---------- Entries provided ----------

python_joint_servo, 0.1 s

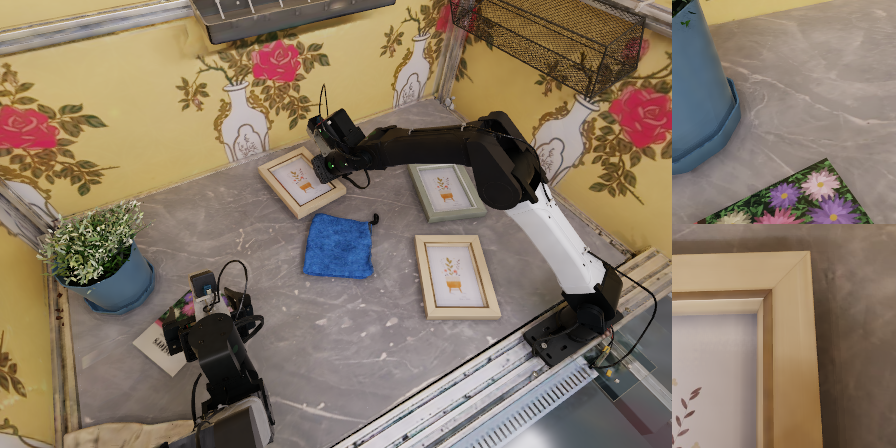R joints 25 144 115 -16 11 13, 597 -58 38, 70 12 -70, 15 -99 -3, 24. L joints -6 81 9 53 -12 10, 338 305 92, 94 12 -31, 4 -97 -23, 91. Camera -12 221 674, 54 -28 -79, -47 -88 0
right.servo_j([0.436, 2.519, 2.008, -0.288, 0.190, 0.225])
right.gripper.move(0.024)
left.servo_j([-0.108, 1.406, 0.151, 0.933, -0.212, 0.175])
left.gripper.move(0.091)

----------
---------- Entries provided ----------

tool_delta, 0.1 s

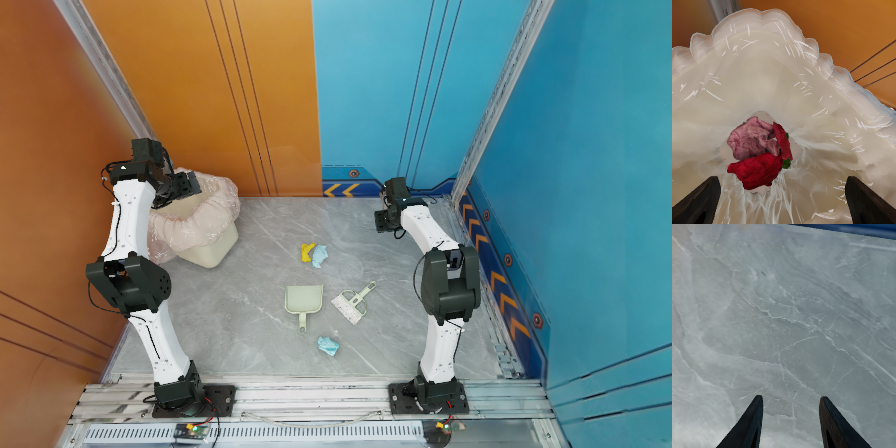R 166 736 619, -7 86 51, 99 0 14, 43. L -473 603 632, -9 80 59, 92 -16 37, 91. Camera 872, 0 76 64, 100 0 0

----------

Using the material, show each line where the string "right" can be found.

right.servo_j([0.436, 2.519, 2.008, -0.288, 0.190, 0.225])
right.gripper.move(0.024)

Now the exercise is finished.